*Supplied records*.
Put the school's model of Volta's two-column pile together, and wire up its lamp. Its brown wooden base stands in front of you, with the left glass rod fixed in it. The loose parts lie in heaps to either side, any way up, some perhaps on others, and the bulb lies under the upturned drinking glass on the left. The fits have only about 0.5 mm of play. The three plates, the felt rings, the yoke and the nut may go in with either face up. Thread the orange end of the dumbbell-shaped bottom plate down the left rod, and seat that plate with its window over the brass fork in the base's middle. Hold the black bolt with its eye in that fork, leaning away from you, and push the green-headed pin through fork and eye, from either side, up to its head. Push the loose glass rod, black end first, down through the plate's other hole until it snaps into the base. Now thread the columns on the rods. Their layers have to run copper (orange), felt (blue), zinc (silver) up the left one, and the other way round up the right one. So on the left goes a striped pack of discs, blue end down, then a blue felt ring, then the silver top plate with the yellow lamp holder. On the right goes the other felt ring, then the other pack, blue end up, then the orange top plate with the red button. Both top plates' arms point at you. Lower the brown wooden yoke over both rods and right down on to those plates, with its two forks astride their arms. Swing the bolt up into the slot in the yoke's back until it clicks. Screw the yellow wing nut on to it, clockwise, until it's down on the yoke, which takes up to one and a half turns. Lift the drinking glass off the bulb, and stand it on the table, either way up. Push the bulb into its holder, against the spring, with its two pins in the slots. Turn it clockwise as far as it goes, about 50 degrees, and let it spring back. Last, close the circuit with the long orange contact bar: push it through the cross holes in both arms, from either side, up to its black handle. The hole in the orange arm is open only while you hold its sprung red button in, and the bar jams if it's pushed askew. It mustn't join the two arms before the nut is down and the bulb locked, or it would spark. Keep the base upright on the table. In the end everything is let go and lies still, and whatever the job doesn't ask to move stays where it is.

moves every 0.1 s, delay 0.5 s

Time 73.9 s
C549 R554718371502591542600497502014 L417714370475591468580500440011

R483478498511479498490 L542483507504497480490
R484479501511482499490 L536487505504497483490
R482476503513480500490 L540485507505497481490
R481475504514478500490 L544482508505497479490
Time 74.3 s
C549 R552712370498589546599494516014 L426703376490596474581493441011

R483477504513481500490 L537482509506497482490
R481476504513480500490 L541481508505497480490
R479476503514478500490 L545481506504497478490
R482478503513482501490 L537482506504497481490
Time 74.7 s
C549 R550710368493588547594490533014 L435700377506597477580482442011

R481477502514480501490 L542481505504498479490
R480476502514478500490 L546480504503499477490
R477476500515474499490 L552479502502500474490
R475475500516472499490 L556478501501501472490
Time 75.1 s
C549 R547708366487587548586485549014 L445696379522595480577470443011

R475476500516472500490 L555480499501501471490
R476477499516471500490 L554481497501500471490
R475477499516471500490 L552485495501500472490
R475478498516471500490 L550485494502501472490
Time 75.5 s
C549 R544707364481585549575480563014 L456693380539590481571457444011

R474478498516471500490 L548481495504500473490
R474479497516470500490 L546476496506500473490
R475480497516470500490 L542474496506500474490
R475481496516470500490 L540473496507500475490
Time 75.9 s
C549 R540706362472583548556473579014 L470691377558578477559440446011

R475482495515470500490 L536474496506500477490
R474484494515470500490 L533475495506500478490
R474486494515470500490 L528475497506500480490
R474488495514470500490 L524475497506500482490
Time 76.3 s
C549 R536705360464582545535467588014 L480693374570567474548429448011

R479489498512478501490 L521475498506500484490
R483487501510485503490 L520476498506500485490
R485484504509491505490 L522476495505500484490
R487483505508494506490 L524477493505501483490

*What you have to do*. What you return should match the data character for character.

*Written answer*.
Put the school's model of Volta's two-column pile together, and wire up its lamp. Its brown wooden base stands in front of you, with the left glass rod fixed in it. The loose parts lie in heaps to either side, any way up, some perhaps on others, and the bulb lies under the upturned drinking glass on the left. The fits have only about 0.5 mm of play. The three plates, the felt rings, the yoke and the nut may go in with either face up. Thread the orange end of the dumbbell-shaped bottom plate down the left rod, and seat that plate with its window over the brass fork in the base's middle. Hold the black bolt with its eye in that fork, leaning away from you, and push the green-headed pin through fork and eye, from either side, up to its head. Push the loose glass rod, black end first, down through the plate's other hole until it snaps into the base. Now thread the columns on the rods. Their layers have to run copper (orange), felt (blue), zinc (silver) up the left one, and the other way round up the right one. So on the left goes a striped pack of discs, blue end down, then a blue felt ring, then the silver top plate with the yellow lamp holder. On the right goes the other felt ring, then the other pack, blue end up, then the orange top plate with the red button. Both top plates' arms point at you. Lower the brown wooden yoke over both rods and right down on to those plates, with its two forks astride their arms. Swing the bolt up into the slot in the yoke's back until it clicks. Screw the yellow wing nut on to it, clockwise, until it's down on the yoke, which takes up to one and a half turns. Lift the drinking glass off the bulb, and stand it on the table, either way up. Push the bulb into its holder, against the spring, with its two pins in the slots. Turn it clockwise as far as it goes, about 50 degrees, and let it spring back. Last, close the circuit with the long orange contact bar: push it through the cross holes in both arms, from either side, up to its black handle. The hole in the orange arm is open only while you hold its sprung red button in, and the bar jams if it's pushed askew. It mustn't join the two arms before the nut is down and the bulb locked, or it would spark. Keep the base upright on the table. In the end everything is let go and lies still, and whatever the job doesn't ask to move stays where it is.

moves every 0.1 s, delay 0.5 s

Time 73.9 s
C549 R554718371502591542600497502014 L417714370475591468580500440011

R483478498511479498490 L542483507504497480490
R484479501511482499490 L536487505504497483490
R482476503513480500490 L540485507505497481490
R481475504514478500490 L544482508505497479490
Time 74.3 s
C549 R552712370498589546599494516014 L426703376490596474581493441011

R483477504513481500490 L537482509506497482490
R481476504513480500490 L541481508505497480490
R479476503514478500490 L545481506504497478490
R482478503513482501490 L537482506504497481490
Time 74.7 s
C549 R550710368493588547594490533014 L435700377506597477580482442011

R481477502514480501490 L542481505504498479490
R480476502514478500490 L546480504503499477490
R477476500515474499490 L552479502502500474490
R475475500516472499490 L556478501501501472490
Time 75.1 s
C549 R547708366487587548586485549014 L445696379522595480577470443011

R475476500516472500490 L555480499501501471490
R476477499516471500490 L554481497501500471490
R475477499516471500490 L552485495501500472490
R475478498516471500490 L550485494502501472490
Time 75.5 s
C549 R544707364481585549575480563014 L456693380539590481571457444011

R474478498516471500490 L548481495504500473490
R474479497516470500490 L546476496506500473490
R475480497516470500490 L542474496506500474490
R475481496516470500490 L540473496507500475490
Time 75.9 s
C549 R540706362472583548556473579014 L470691377558578477559440446011

R475482495515470500490 L536474496506500477490
R474484494515470500490 L533475495506500478490
R474486494515470500490 L528475497506500480490
R474488495514470500490 L524475497506500482490
Time 76.3 s
C549 R536705360464582545535467588014 L480693374570567474548429448011

R479489498512478501490 L521475498506500484490
R483487501510485503490 L520476498506500485490
R485484504509491505490 L522476495505500484490
R487483505508494506490 L524477493505501483490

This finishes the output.